A doctor in Jackson, Mich., told her that she needed a complete laryngectomy ― the removal of the larynx ― which would have caused her to lose her voice, forcing her to communicate using an electronic device or voice prosthesis.

“He looked me in the eye, and said, ‘If you don’t do anything, it could block off your airway, and you are not going to be able to breathe,’” Wittenberg said.

She sought a second opinion and found Chepeha.

“I told Dr. Chepeha that I’m an inside sales rep,” said Wittenberg, who works for a steel company in Jackson. “I’m on the phone all day long. All my customers are out of state. My voice is really important to me, because I have to use it every day. It’s my job.”

Chepeha came up with an experimental reconstructive surgery, hoping to save her voice. He proposed removing the tumor and surrounding cartilage, then using part of her shoulder blade to reconstruct the cartilage in her voice box.

Chepeha wasn’t sure it would work.

“I don’t promise them the moon,” he said. “I’m very clear on what I’m doing. I told her that it is very likely that we would have to do a larengectomy if this doesn’t work.”

Chepeha performed the surgery in March 2010, and it lasted 16 hours.

After he removed the cartilage from Wittenberg’s shoulder blade, he had to shape it to fit the small space in her neck. “The problem is you can’t really see it really well because you have to leave it covered in muscle, because that’s how the blood gets to it,” Chepeha said “We just didn’t cut out a piece of bone and stick it in there.”

After the cartilage was shaped, it looked “like the crescent shape of the moon,” he said.

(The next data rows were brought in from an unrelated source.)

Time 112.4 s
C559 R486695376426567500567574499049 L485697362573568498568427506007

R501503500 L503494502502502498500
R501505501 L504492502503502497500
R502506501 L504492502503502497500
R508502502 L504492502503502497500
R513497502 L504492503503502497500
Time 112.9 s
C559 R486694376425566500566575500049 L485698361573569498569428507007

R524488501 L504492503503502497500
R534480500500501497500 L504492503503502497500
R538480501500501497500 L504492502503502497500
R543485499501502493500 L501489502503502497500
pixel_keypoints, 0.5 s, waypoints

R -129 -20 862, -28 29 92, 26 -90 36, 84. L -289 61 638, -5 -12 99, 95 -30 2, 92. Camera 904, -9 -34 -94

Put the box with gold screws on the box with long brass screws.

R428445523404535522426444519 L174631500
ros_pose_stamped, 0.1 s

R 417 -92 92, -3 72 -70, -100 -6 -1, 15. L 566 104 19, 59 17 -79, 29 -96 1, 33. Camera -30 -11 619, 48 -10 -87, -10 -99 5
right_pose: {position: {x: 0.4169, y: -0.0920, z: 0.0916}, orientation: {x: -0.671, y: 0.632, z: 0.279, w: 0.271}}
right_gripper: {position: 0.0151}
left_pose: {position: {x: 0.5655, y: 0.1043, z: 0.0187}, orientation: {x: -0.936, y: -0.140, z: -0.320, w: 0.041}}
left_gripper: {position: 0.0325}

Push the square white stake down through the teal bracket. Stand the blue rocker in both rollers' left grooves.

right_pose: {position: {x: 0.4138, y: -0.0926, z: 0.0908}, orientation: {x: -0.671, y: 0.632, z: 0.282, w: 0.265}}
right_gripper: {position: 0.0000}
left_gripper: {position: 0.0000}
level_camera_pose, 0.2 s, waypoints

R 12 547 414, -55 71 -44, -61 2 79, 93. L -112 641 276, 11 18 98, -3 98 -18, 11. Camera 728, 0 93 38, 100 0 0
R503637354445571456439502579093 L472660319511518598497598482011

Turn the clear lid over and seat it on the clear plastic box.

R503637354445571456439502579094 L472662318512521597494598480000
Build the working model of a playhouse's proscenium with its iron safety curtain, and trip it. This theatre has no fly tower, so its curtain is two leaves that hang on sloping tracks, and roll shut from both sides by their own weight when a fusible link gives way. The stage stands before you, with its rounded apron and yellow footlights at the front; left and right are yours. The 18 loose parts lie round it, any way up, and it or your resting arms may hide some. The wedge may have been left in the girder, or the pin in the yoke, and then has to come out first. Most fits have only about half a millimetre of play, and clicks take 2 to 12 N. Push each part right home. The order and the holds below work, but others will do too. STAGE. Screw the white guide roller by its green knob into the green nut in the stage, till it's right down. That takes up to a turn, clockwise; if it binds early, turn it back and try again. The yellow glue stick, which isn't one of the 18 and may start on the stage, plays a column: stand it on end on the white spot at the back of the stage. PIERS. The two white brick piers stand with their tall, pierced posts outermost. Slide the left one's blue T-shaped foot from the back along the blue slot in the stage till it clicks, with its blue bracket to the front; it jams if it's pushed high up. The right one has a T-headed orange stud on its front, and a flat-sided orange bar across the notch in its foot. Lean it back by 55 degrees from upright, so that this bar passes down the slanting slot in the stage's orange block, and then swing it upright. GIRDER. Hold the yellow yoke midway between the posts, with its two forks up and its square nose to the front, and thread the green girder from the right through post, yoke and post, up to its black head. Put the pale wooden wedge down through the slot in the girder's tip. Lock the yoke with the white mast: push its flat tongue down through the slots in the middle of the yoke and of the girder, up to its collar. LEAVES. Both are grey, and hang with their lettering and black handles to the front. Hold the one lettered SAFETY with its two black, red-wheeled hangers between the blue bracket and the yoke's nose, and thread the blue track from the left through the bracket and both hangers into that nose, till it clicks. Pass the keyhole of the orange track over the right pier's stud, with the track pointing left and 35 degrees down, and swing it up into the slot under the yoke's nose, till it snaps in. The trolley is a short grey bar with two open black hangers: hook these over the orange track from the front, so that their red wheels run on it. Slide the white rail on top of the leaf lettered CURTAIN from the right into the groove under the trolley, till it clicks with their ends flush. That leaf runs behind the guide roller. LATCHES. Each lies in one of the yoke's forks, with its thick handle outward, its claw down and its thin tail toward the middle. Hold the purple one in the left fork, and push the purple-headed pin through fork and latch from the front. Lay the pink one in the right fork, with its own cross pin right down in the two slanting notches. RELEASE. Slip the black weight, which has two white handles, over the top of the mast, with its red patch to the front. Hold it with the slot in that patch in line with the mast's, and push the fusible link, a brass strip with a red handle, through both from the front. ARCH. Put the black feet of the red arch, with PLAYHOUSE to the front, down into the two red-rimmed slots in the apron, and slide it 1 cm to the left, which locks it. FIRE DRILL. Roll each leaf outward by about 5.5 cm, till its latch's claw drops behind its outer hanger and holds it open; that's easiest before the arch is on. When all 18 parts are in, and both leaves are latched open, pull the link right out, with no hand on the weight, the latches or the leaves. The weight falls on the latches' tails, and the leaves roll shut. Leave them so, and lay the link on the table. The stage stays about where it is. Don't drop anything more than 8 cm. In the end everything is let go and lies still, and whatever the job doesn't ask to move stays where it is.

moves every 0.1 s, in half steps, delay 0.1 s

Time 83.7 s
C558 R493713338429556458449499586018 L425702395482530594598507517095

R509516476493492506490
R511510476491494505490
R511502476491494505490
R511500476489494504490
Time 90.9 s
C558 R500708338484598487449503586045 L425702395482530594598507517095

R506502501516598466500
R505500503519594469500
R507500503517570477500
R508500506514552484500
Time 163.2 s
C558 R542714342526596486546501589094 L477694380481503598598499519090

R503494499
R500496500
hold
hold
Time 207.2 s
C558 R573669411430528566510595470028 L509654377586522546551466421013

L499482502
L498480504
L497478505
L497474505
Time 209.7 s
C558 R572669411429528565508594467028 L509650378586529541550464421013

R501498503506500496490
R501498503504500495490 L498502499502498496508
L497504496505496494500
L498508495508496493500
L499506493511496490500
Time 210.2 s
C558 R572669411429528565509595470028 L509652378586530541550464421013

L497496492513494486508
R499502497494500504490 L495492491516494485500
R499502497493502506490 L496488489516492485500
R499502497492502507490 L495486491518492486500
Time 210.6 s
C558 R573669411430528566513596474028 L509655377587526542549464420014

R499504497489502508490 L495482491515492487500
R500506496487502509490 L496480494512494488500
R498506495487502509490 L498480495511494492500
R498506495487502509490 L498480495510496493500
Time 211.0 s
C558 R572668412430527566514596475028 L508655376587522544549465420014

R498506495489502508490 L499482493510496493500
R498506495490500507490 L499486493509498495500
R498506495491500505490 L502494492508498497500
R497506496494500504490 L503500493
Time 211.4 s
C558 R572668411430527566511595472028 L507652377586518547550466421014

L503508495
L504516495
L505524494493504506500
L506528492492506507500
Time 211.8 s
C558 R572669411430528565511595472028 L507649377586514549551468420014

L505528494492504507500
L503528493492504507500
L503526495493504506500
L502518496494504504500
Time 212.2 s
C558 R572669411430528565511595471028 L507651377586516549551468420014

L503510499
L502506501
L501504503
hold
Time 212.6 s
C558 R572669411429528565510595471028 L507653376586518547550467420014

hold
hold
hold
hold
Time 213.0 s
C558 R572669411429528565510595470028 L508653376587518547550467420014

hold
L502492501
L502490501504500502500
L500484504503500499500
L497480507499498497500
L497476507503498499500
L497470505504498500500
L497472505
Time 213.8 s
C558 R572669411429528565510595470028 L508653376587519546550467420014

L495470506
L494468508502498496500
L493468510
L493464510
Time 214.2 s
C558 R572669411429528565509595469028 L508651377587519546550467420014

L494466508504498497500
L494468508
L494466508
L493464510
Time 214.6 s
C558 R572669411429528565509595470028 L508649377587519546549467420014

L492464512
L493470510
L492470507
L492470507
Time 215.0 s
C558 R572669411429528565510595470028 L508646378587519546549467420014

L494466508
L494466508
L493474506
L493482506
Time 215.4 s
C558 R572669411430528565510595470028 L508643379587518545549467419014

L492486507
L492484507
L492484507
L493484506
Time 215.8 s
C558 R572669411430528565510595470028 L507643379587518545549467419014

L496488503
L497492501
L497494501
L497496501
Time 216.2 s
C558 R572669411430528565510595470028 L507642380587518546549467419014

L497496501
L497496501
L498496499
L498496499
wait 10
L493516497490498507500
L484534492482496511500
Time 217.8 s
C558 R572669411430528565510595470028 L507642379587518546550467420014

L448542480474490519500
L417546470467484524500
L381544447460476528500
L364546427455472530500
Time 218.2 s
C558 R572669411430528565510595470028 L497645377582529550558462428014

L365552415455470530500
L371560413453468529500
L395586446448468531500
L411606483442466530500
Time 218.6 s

“We got all the structures exactly where we wanted them,” said Chepeha, who spends 1,000 hours in an operating room per year, doing about 300 surgeries.

Wittenberg returned to work almost three months after the surgery.

“I’m just thankful I can talk,” she said.

Wittenberg, who sang alto in a high school choir, said her voice now sounds lower and flatter.

“I don’t think my voice is normal now, but I’m used to it,” she said. “I hear me now and I think it’s more squeaky. I used to be able to sing and hold a note. ... There is no way you would want to hear me now.”

She feels lucky, like she hit the lottery. “Stop and think. It’s what, one in a million?”

Chepeha said the reconstructed cricoid involved the joint that controls the vocal cords, changing the sound of Wittenberg’s voice.

Wittenberg is scanned every six months to make sure the cancer hasn’t spread to another part of her body. “I could probably glow in the dark _ I’ve had so many CAT scans,” she said. “They have never found any tumors anywhere else.”

Chepeha said the technique could help many other patients, including those with different types of mouth cancers, as well as children who are born prematurely and have been on a ventilator a long time.

Chepeha’s technique is featured in this month’s issue of Laryngoscope, an international peer-reviewed journal for throat doctors. “That signals that it’s a pretty big advance and your colleagues give you a slap on the back,” Chepeha said.

He is a perfectionist, almost never satisfied. But he admits to feeling pride with Wittenberg’s results.

“This is why you come to work,” he said. “This is what I’m about. I really believe that people should have an opportunity to continue in what they did before, just maintain their lives as much as possible.”